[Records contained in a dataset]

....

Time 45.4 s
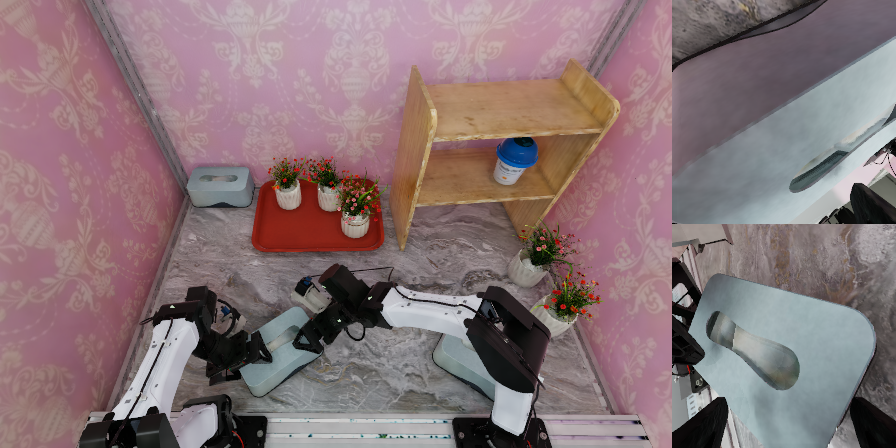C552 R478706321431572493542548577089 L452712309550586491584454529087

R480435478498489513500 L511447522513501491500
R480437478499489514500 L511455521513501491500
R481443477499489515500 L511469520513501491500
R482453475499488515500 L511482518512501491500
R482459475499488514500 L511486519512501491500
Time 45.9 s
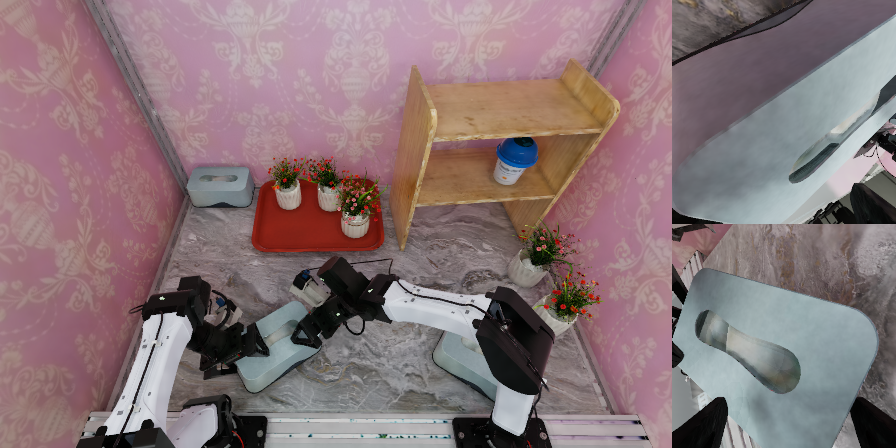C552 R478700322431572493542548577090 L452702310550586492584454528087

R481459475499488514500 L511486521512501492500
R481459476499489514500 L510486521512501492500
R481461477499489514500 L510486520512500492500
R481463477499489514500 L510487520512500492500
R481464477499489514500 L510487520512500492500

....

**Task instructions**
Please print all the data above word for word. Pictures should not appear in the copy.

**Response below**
Time 45.4 s
C552 R478706321431572493542548577089 L452712309550586491584454529087

R480435478498489513500 L511447522513501491500
R480437478499489514500 L511455521513501491500
R481443477499489515500 L511469520513501491500
R482453475499488515500 L511482518512501491500
R482459475499488514500 L511486519512501491500
Time 45.9 s
C552 R478700322431572493542548577090 L452702310550586492584454528087

R481459475499488514500 L511486521512501492500
R481459476499489514500 L510486521512501492500
R481461477499489514500 L510486520512500492500
R481463477499489514500 L510487520512500492500
R481464477499489514500 L510487520512500492500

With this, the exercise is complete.